É isso que queremos! Mas, ao deparar com o sofrimento
de Cristo na cruz, tudo muda. Ser pendurado num
madeiro e não sentar-se no trono de Jerusalém? Esse
não podia ser o Messias! Foi assim que com certeza
pensaram. Quais são as provas? Onde estão os milagres
que atestam o que ele diz? Parece que Paulo confrontouse com a dureza do coração.”

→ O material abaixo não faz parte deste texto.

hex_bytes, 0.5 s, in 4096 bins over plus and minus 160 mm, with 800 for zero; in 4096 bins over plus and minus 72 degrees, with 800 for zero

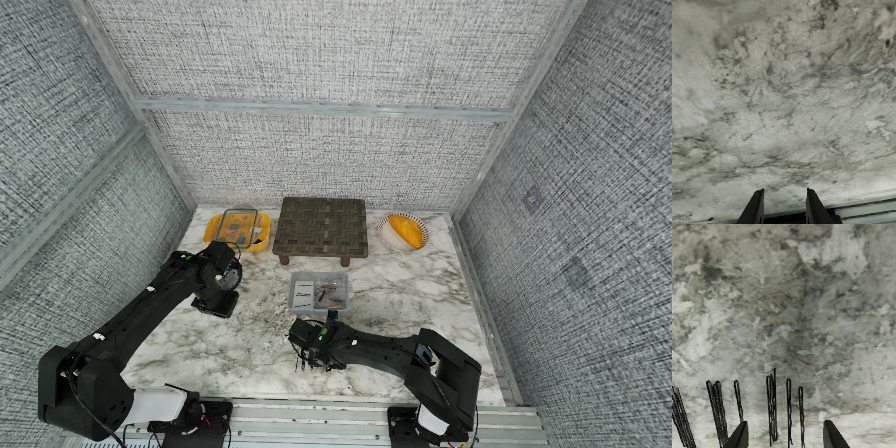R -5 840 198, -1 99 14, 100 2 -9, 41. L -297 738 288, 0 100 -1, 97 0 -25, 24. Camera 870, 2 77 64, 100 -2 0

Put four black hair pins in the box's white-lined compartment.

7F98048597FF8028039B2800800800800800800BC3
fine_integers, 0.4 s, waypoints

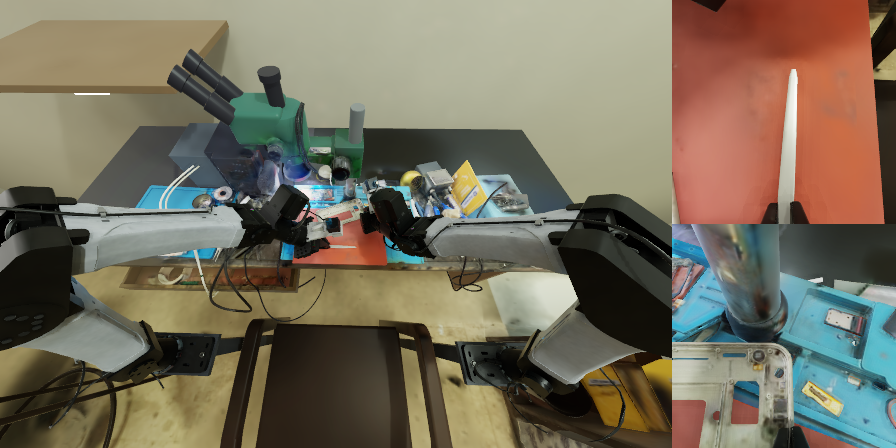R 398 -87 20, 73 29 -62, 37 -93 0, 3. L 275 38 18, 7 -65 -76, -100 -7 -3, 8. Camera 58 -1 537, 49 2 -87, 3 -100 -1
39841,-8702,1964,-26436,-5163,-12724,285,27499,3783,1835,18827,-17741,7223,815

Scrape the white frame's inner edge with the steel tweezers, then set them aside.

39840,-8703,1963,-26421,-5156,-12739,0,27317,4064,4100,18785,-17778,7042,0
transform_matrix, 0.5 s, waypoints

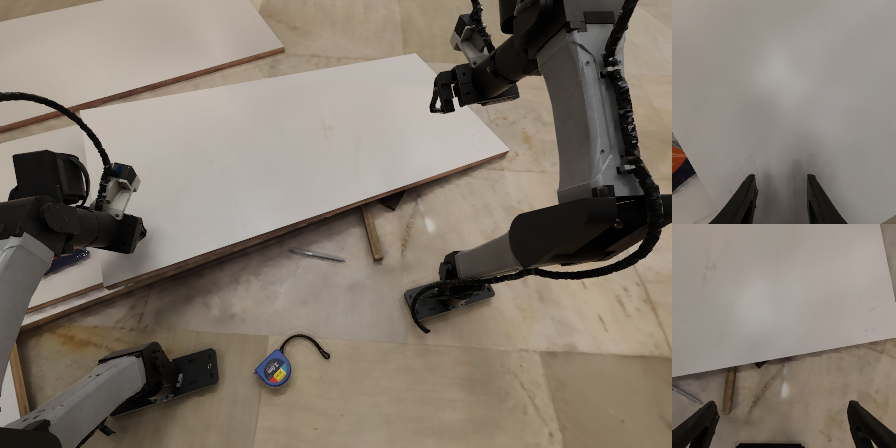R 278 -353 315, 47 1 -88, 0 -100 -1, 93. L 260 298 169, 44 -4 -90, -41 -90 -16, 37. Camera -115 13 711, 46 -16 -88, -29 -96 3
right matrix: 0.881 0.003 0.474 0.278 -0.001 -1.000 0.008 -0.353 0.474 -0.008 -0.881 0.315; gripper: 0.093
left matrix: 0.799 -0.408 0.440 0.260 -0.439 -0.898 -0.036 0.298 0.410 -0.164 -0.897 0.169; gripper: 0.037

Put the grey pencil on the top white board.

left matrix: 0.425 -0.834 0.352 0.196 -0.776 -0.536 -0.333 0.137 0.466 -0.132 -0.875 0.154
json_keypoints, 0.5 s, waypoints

Estamos no tempo da quaresma. Tempo para meditar
nos sofrimentos e na cruz de Jesus por nós. Conheci um
estudante de teologia que, numa oportunidade de
diálogo, colocou-me a seguinte questão: eu consigo
entender a pregação e os gestos de Jesus ajudando
muita gente em suas andanças pela terra santa, mas não
posso compreender como a morte de Jesus tenha sido
por nós. Qual o sentido da confissão de que Jesus morreu
pelos nossos pecados? Deus não quis a morte do seu
Filho, mas transformou mesmo esta loucura no modo
supremo de falar-nos do seu amor. Ao conhecer o
fracasso em sua própria existência, Jesus está bem
próximo de nós em nossos fracassos. Ao experimentar o
sofrimento e a morte, ele está bem próximo de nós em
nossas cruzes. Mais ainda: ao suportar a Cruz ele
denuncia as cruzes injustas que as pessoas são obrigadas
a carregar. Seu sacrifício foi definitivo, não se justificam
mais os sofrimentos impostos injustamente. A vida depois
da cruz de Jesus é vida na perspectiva da reconciliação –
paz, perdão, vida nova, salvação. Ora, nós cremos nele e
mesmo assim o sofrimento nos atinge! Sim, enquanto
este mundo for mundo, conviverão sombra e luz, mas a
loucura consiste em crer e confessar que a luz vencerá a
escuridão.
Deus escolheu o caminho da cruz, não o da glória e do
poder, para estar bem perto de nós. Em geral os
caminhos que, em nossa sabedoria humana, construímos
para chegar a Deus, o colocam no trono da glória,
apontam seu poder e majestade. O caminho dele para
chegar até nós começa pela humildade da manjedoura,
passa por seu cuidado com os pobres e excluídos,
contesta os poderosos que oprimem, chama ao
arrependimento e assume a cruz como doação em nosso
favor. Neste tempo quaresmal, também quando inciamos
as reflexões sobre um novo tema do ano, “a pergunta
básica a fazer-nos pode ser: Nossa maneira de ser igreja
é um reflexo claro da ação de Deus por intermédio de
Jesus Cristo? (Sempre lembrando que a maneira de Deus
é o caminho da humildade e do serviço.)
“A Quaresma nos oferece a oportunidade de discernir em
oração e em comunidade qual a autêntica sabedoria e a
quem seguir. Deixemo-nos transformar por Deus neste
tempo de preparação.”
A paz de Deus, que supera o nosso entendimento,
guarde nossas mente e corações em Cristo Jesus. Amém.